We also had our first look at From Software’s new game, the one rumors placed as “Project Beast” before the show, but here titled Bloodborne. The trailer was gory and predictably hair-raising, as well as short on gameplay particulars, but at least we know it exists, and under the direction of Demon’s Souls and Dark Souls esteemed creative lead Hidetaka Miyazaki.

Known multi-platform up-and-comers like Far Cry 4, Dead Island 2, Diablo 3, Metal Gear Solid V, Mortal Kombat X, Batman: Arkham Knight and Battlefield Hardline took their bows, sometimes with nods to bits of exclusive content. Unexpected surprises popped up here and there, like news that Tim Schaefer’s Grim Fandango — arguably one of the finest adventure games yet made — is being remastered exclusively for PS4 and PS Vita. We caught a thrilling glimpse of Giant Squid’s new PS4-only project, dubbed Abzû, an underwater exploration game from Matt Nava (Journey‘s art director) with music by grammy-nominated composer Austin Wintory expected in 2016. And there was confirmation, at last, that Grand Theft Auto V is coming to the PS4 (and Xbox One and Windows) this fall. (I got the latter reveal dead wrong, incidentally.)

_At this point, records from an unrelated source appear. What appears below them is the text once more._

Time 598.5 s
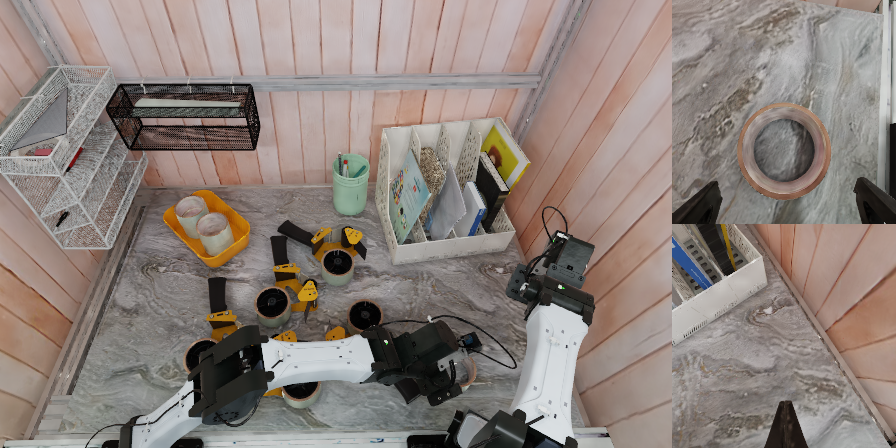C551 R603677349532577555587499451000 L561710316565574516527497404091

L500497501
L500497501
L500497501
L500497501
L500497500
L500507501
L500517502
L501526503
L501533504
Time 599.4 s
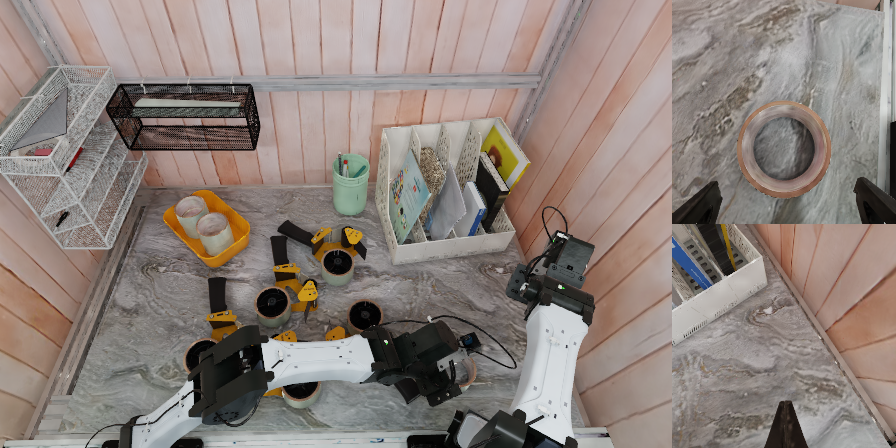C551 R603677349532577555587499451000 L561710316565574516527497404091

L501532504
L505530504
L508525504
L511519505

The most arresting PS4 exclusive, and this is in line with my point earlier about Sony’s highlighting a number of sui generis games here, was probably No Man’s Sky. We previously saw this game — by indie newcomer Hello Games and then unnamed — at VGX 2013. It’s a sandbox sci-fi whatchamacallit (because who knows what the heck to call it) where you can run around on a planet and do things like classify new species, then get in a spaceship and fly up off-world (continuously, without a loading screen), zip around the galaxy, then zoom down onto other planets. Hello Games took the stage to explain that the game’s universe is procedurally generated, and thus in theory infinite. It sounds and looks magnificent, though there’s the question of whether all that vastness is going to feel like empty sprawl. We’ll see.

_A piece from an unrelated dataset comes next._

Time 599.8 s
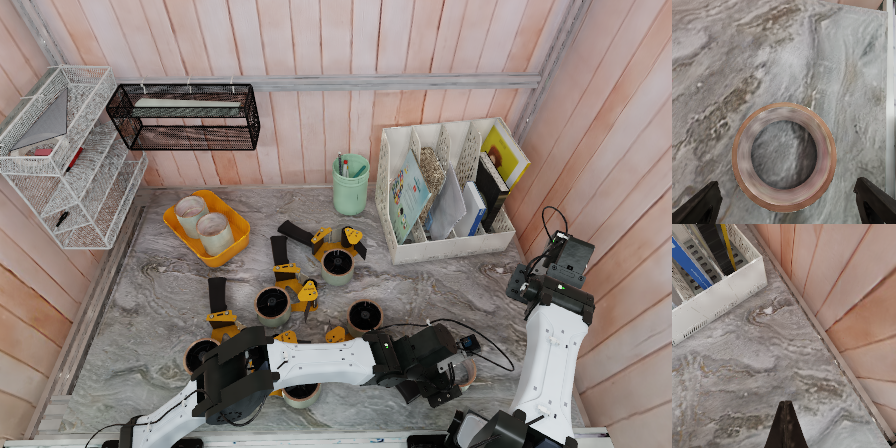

There were a few hardware components trotted out during the backend of the show, at least one of them potentially huge: PlayStation TV, the Vita-like micro-console previously available only in Japan, is coming to North American and Europe this fall for $100 (or bundled with a DualShock 3 controller for $130). It’ll let you play Vita games as well as original PlayStation classics, let you stream games from your PS4 to a second TV and offer access to PlayStation Now, Sony’s PS3 games-streaming service, which Sony says will be available in open beta on the PS4 in the U.S. and Canada beginning July 31. Sony also revealed that the first of its original programming efforts, a series based on Brian Michael Bendis’ Powers comic series, will debut this December: PlayStation Network users can watch the first episode free, while PlayStation Plus members get the whole enchilada.

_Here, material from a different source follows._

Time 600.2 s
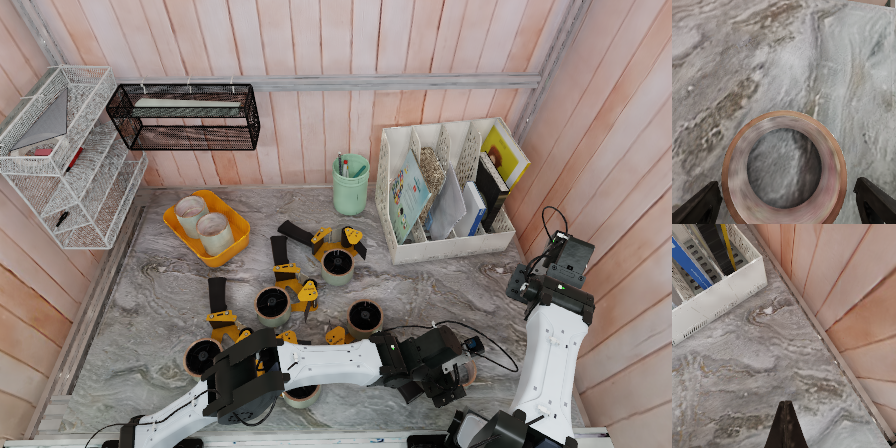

Last up, we had our first look at Naughty Dog’s Uncharted 4: A Thief’s End (absent some of the series’ departed creative leads). The game looks as stunning as you’d expect it to, but we weren’t shown actual gameplay, leaving us guessing. But it was what the audience wanted to see, and in the end, that’s how you score points, and with all the diversity on parade here, Sony may have scored across the board.